Baca berita tanpa iklan. Gabung Kompas.com+

Perjuangan Dwi Aryani Mencari Keadilan Setelah Diusir Etihad Airways

Kompas.com - 05/12/2017, 06:57 WIB
Ambaranie Nadia Kemala Movanita

Penulis

Dianggap cari popularitas

Belum habis rasa kesalnya menghadapi perlakuan diskriminatif, Dwi kembali dibuat meradang dengan jawaban kuasa hukum dari Etihad Airways atas gugatannya ke pengadilan.
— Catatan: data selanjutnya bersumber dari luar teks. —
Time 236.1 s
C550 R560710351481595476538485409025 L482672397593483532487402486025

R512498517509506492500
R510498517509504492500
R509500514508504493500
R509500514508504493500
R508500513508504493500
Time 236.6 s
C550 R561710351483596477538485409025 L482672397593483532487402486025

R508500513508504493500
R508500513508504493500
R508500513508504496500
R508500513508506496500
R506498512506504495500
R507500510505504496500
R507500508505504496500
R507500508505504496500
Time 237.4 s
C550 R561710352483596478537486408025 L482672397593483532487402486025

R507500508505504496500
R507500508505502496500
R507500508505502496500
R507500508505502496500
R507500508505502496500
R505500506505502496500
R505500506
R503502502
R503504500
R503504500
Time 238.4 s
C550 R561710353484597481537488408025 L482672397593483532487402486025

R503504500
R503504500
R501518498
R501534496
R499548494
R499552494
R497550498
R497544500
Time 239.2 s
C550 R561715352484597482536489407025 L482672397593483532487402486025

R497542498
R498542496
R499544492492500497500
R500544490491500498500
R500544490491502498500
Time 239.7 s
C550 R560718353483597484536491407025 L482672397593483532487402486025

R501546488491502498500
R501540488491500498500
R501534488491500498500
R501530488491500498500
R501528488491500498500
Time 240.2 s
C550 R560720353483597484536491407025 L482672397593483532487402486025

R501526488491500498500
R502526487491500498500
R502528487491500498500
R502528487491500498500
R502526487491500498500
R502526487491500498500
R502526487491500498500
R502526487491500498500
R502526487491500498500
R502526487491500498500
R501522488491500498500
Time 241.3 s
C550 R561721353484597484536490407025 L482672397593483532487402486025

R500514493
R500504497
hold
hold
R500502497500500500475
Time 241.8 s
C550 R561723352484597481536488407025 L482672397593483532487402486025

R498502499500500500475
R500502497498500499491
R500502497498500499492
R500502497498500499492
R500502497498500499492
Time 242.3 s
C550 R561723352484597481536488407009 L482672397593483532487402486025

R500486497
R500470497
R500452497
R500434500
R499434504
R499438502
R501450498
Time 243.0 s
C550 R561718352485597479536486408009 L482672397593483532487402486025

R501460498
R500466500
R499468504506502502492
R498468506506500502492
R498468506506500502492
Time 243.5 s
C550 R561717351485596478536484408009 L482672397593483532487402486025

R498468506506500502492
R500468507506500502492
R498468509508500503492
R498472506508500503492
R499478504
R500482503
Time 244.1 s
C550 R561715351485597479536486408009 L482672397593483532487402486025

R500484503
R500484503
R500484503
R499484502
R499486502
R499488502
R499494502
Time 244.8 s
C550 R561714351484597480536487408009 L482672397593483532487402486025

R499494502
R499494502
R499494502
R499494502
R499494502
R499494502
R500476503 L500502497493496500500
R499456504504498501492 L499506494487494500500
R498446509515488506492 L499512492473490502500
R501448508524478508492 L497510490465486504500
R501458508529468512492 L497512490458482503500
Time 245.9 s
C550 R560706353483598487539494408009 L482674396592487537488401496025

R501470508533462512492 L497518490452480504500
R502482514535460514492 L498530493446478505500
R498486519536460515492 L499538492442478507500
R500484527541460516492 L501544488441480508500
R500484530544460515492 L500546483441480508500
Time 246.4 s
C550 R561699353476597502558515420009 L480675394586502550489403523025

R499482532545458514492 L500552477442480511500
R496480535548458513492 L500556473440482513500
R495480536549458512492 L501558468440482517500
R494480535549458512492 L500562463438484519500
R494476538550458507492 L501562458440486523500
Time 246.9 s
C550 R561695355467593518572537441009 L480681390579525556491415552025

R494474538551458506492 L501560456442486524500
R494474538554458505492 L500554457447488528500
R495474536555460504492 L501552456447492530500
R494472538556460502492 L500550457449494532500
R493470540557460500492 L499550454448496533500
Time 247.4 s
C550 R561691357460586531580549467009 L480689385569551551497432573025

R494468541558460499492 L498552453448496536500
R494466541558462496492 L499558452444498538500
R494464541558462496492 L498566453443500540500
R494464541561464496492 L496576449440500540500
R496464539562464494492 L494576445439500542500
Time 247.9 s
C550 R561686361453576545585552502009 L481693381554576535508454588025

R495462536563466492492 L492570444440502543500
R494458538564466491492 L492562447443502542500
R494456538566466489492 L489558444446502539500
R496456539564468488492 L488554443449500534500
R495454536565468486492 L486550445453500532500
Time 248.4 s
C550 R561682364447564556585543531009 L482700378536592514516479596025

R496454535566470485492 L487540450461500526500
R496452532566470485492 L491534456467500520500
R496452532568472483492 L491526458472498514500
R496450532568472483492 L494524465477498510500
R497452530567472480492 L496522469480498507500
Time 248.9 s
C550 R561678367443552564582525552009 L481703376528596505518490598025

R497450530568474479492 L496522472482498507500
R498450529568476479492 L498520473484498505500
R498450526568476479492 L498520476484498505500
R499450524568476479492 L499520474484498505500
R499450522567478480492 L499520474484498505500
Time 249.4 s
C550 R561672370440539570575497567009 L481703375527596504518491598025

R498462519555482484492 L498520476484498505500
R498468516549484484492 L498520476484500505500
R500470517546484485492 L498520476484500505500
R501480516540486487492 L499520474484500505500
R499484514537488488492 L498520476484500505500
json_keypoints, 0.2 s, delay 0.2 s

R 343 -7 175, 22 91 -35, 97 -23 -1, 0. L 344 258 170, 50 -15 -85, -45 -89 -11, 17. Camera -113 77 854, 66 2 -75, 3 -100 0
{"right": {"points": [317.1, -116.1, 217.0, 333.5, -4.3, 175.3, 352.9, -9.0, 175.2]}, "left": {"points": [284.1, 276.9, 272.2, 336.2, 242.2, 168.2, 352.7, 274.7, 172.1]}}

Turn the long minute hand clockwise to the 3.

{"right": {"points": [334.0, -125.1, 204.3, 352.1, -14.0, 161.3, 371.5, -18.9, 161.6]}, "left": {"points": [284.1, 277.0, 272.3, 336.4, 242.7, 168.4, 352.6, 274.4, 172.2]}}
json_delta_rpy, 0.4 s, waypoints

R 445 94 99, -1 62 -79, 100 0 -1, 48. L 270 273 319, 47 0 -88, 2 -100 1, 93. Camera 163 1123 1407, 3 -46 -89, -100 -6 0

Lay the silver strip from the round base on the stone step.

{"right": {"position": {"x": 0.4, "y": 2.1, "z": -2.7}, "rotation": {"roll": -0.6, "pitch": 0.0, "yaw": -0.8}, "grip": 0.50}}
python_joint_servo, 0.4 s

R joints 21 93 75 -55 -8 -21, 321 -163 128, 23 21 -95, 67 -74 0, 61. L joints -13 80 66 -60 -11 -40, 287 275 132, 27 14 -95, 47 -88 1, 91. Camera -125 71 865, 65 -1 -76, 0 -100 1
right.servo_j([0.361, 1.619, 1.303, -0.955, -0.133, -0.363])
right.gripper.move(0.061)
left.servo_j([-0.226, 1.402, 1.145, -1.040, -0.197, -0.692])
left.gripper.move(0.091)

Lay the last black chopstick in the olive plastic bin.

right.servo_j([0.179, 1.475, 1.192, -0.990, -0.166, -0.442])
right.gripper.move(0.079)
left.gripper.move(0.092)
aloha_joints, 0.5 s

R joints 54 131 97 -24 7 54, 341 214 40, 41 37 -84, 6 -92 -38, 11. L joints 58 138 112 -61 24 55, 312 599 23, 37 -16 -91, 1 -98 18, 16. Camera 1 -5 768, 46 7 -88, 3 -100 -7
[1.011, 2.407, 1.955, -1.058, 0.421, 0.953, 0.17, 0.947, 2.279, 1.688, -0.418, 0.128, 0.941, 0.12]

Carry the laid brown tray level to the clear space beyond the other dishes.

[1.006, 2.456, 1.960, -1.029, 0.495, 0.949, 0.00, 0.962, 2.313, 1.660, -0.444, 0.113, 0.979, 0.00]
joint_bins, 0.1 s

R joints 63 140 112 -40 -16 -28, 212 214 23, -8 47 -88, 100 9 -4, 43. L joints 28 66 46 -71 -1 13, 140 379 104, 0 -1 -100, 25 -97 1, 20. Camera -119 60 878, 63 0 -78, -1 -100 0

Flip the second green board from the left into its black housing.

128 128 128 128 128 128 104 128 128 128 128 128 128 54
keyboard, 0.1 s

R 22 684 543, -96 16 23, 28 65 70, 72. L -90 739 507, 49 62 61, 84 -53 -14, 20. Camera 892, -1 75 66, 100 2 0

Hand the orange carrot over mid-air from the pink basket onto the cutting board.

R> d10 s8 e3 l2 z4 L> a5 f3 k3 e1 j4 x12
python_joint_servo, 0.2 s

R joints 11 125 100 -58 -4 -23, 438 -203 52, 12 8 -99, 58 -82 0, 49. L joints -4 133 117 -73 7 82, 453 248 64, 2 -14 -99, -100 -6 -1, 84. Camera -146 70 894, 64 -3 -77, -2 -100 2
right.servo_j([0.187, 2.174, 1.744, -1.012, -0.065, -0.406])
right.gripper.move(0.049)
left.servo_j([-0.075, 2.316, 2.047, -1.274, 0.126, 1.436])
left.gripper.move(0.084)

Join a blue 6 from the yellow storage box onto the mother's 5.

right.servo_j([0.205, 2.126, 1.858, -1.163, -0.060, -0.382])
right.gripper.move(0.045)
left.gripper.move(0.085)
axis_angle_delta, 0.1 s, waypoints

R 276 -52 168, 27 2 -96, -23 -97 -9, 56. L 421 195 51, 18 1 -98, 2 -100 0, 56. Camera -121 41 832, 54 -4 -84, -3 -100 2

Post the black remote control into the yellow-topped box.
Dwi dianggap mencari popularitas dengan mengangkat kasus ini.

"Saya mempertanyakan, popularitas yang mana? Sekarang saya tanya, mau tidak orang itu dikenal sebagai nama, di belakang namanya terus dikasih "orang yang diturunkan pesawat Etihad". Itu kan popularitas yang negatif kan," kata Dwi.

Dwi mengatakan, tak ada keuntungan bagi dirinya mencari sensasi dengan menggugat Etihad Airways. Justru ia memperjuangkan hak kaum disabilitas, jangan sampai kejadian serupa terjadi ke depan.

"Manusia tidak ada harganya gitu lho, diperlakukan seperti itu. Seperti barang diseleksi, tidak layak disuruh pergi begitu saja tanpa penjelasan yang pasti," kata Dwi.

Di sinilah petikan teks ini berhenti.